サノビオン社のExecutive Vice President and Chief Medical Officer, Head of Global Clinical Development for Sumitomo Dainippon Pharma GroupであるAntony Loebel(アントニー・ローベル)は、次のように述べています。「てんかんは、コントロールすることが難しい疾患です。てんかん患者さんの3人に1人は、既存の治療薬で発作をコントロールできていないと言われています。治療法は、患者さんのニーズに基づいて決定されるべきであり、私たちは、粉砕しても空腹時でも服用することができる1日1回投与の部分てんかん発作の治療薬を必要とする小児を含む患者さんに、APTIOM®を提供していきます。
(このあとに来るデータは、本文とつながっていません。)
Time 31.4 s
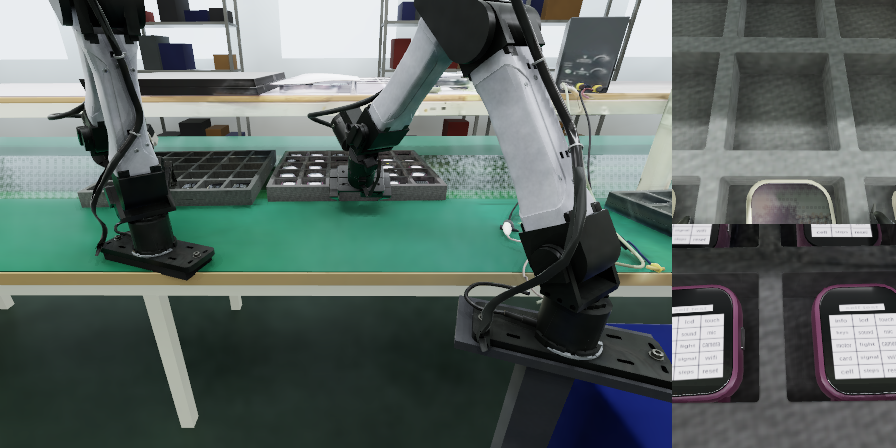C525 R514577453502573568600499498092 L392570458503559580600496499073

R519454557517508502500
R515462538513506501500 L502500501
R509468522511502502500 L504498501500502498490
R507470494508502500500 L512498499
」

サノビオン社のExecutive Vice President and Chief Commercial OfficerであるDavid Frawley(デイビッド・フローリー)は、次のように述べています。「このたび4歳以上の小児の部分てんかん発作の患者さんを対象とした、APTIOM®による治療の有用性が認められました。このたびの適応追加承認は、てんかんおよび部分てんかん発作の治療の発展に対する私たちの貢献をさらに強調するものです。」

以上

(ご参考)

【APTIOM®について】

APTIOM®は、抗てんかん剤のクラス分類であるジベンゾアゼピン カルボキサミド群における製品であり、成人および小児(4歳以上)の部分てんかん発作に対し、単剤療法および併用療法がFDAにより承認されている1日1回投与、即放性の抗てんかん剤です。APTIOM®は、ナトリウムチャネルを阻害することにより抗痙攣作用を発揮します。APTIOM®は、粉砕しても空腹時でも服用することができます。また、APTIOM®は、FDAにより、米国麻薬取締局の審査が必要となる「controlled substance(規制薬物)」には指定されていません。
本剤は、ポルトガルの株式非公開の製薬企業であるBial社が研究開発しました。サノビオン社は、米国およびカナダにおける本剤の独占的なライセンスをBial社より取得しています。APTIOM®はカナダにおいて、既存の治療法で十分に発作コントロールができていない成人の部分てんかん患者に対する併用療法について承認されています。本剤は、欧州医薬品庁(European Medicines Agency)より、2009年4月に「成人の部分てんかん(二次性全般化を含む)における併用療法」、2016年12月に「小児(6歳以上)の部分てんかん(二次性全般化を含む)における併用療法」、2017年3月に「新たにてんかんと診断された成人の部分てんかん(二次性全般化を含む)における単剤療法」として承認されています。欧州では「Zebinix®」という製品名で販売されています。

【てんかんおよび部分てんかん発作について】

てんかんは、4番目に多い神経疾患であり、米国においては、26人に1人が一生の間にてんかんに罹患すると言われています。米国においては、17歳以下の小児約47万人を含む約340万人がてんかんに罹患しています。てんかんは、脳内の神経細胞からの電気刺激の異常放電によって引き起こされる非誘発性発作が生じる疾患です。部分てんかん発作は、電気的活動が脳の特定の部位から始まり、広範囲に広がる可能性があり、電気的活動の部位によって様々な症状を呈します。てんかんは、発作の発生が予測できないことから、てんかん患者さんに大きな影響を及ぼす可能性があります。発作回数を減少させることは、てんかん患者さんの負担を大きく軽減する可能性があります。およそ3人に1人のてんかん患者さんが、未だ発作をコントロールできず、新しい治療法を必要としています。てんかん患者さんの40%が、1回目または2回目の単剤療法で効果が得られておらず、また約36%の患者さんが2種類以上の抗てんかん剤による治療を受けているにもかかわらず、十分に発作をコントロールできていません。